# eomt
**Repository Path**: buptybx/eomt
## Basic Information
- **Project Name**: eomt
- **Description**: https://github.com/tue-mps/eomt
- **Primary Language**: Unknown
- **License**: MIT
- **Default Branch**: master
- **Homepage**: None
- **GVP Project**: No
## Statistics
- **Stars**: 0
- **Forks**: 0
- **Created**: 2025-11-21
- **Last Updated**: 2025-11-21
## Categories & Tags
**Categories**: Uncategorized
**Tags**: None
## README
# Your ViT is Secretly an Image Segmentation Model
**CVPR 2025 ✨ Highlight** · [📄 Paper](https://arxiv.org/abs/2503.19108)
**[Tommie Kerssies](https://tommiekerssies.com)1, [Niccolò Cavagnero](https://scholar.google.com/citations?user=Pr4XHRAAAAAJ)2,*, [Alexander Hermans](https://scholar.google.de/citations?user=V0iMeYsAAAAJ)3, [Narges Norouzi](https://scholar.google.com/citations?user=q7sm490AAAAJ)1, [Giuseppe Averta](https://www.giuseppeaverta.me/)2, [Bastian Leibe](https://scholar.google.com/citations?user=ZcULDB0AAAAJ)3, [Gijs Dubbelman](https://scholar.google.nl/citations?user=wy57br8AAAAJ)1, [Daan de Geus](https://ddegeus.github.io)1,3**
¹ Eindhoven University of Technology
² Polytechnic of Turin
³ RWTH Aachen University
\* Work done while visiting RWTH Aachen University
## Overview
We present the **Encoder-only Mask Transformer (EoMT)**, a minimalist image segmentation model that repurposes a plain Vision Transformer (ViT) to jointly encode image patches and segmentation queries as tokens. No adapters. No decoders. Just the ViT.
Leveraging large-scale pre-trained ViTs, EoMT achieves accuracy similar to state-of-the-art methods that rely on complex, task-specific components. At the same time, it is significantly faster thanks to its simplicity, for example up to 4× faster with ViT-L.
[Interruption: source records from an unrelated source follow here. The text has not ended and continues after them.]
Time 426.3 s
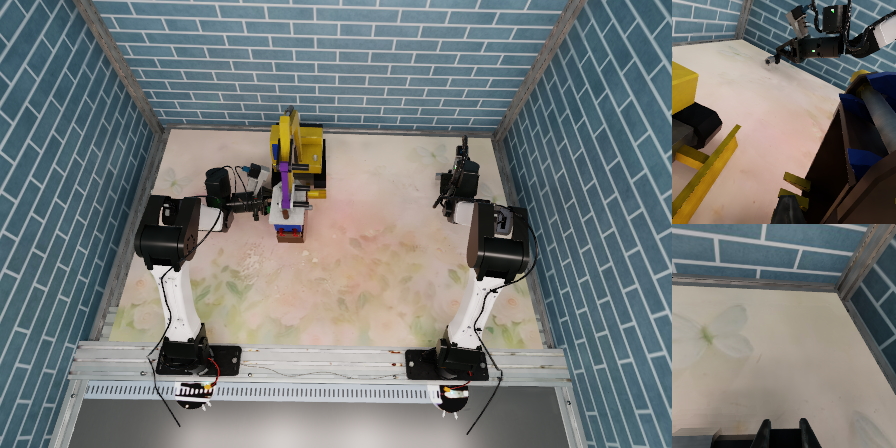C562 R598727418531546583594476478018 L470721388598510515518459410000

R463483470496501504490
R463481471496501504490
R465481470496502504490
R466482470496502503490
Turns out, *your ViT is secretly an image segmentation model*. EoMT shows that architectural complexity isn't necessary. For segmentation, a plain Transformer is all you need.
## 🚀 NEW: DINOv3 Support
🔥 We're excited to announce support for **DINOv3** backbones! Our new DINOv3-based EoMT models deliver improved performance across all segmentation tasks:
- **Panoptic Segmentation**: Up to 58.9 PQ on COCO with EoMT-L at 1280×1280
- **Instance Segmentation**: Up to 49.9 mAP on COCO with EoMT-L at 1280×1280
- **Semantic Segmentation**: Up to 59.5 mIoU on ADE20K with EoMT-L at 512×512
All of this, at the impressive speed of EoMT!
Check out our [DINOv3 Model Zoo](model_zoo/dinov3.md) for all available EoMT configurations and performance benchmarks.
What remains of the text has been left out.